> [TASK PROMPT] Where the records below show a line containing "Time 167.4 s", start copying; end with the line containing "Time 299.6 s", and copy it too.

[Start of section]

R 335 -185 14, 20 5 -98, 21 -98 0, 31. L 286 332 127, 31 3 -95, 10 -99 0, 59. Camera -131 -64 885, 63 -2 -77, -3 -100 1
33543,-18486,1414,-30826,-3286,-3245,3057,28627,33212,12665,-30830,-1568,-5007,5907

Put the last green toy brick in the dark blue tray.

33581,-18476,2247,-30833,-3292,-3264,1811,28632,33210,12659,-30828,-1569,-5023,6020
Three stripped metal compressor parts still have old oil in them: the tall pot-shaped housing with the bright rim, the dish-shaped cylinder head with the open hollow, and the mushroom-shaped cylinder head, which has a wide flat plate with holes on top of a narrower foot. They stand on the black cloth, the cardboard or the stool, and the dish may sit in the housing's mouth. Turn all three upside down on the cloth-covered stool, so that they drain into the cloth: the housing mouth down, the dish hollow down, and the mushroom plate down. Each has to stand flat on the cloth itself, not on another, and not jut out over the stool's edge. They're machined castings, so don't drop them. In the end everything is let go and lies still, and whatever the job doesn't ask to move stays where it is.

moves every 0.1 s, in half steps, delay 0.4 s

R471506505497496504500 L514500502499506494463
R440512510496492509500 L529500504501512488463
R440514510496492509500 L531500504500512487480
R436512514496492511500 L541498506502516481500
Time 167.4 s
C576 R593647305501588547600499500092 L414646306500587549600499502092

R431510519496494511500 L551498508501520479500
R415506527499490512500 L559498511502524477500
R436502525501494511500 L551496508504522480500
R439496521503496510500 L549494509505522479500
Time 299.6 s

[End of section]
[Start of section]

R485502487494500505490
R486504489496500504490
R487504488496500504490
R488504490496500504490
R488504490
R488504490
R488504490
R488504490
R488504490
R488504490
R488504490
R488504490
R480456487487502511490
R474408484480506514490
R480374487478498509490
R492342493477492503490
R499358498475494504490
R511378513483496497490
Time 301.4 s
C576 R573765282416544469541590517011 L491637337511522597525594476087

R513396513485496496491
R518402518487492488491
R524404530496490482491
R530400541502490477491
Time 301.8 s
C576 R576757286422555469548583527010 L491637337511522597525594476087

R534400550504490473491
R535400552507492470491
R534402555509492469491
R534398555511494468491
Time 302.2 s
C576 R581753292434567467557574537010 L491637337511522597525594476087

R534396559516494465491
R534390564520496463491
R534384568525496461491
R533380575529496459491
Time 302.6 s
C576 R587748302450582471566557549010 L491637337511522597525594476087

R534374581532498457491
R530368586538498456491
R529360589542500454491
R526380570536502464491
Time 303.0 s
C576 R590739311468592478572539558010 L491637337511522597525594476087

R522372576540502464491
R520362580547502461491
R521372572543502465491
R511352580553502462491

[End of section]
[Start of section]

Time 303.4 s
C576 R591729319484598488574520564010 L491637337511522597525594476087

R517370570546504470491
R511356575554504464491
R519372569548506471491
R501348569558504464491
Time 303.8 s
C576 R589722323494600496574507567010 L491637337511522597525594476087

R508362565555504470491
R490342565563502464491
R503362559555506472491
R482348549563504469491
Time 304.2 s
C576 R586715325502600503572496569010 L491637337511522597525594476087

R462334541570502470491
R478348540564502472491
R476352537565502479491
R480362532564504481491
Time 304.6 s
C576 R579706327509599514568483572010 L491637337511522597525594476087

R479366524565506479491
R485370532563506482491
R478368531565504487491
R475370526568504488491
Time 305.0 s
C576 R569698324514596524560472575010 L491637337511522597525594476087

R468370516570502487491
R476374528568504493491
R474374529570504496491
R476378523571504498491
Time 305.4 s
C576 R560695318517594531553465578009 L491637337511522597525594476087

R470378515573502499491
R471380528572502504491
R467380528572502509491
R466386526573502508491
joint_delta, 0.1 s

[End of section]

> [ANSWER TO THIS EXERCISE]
Time 167.4 s
C576 R593647305501588547600499500092 L414646306500587549600499502092

R431510519496494511500 L551498508501520479500
R415506527499490512500 L559498511502524477500
R436502525501494511500 L551496508504522480500
R439496521503496510500 L549494509505522479500
Time 299.6 s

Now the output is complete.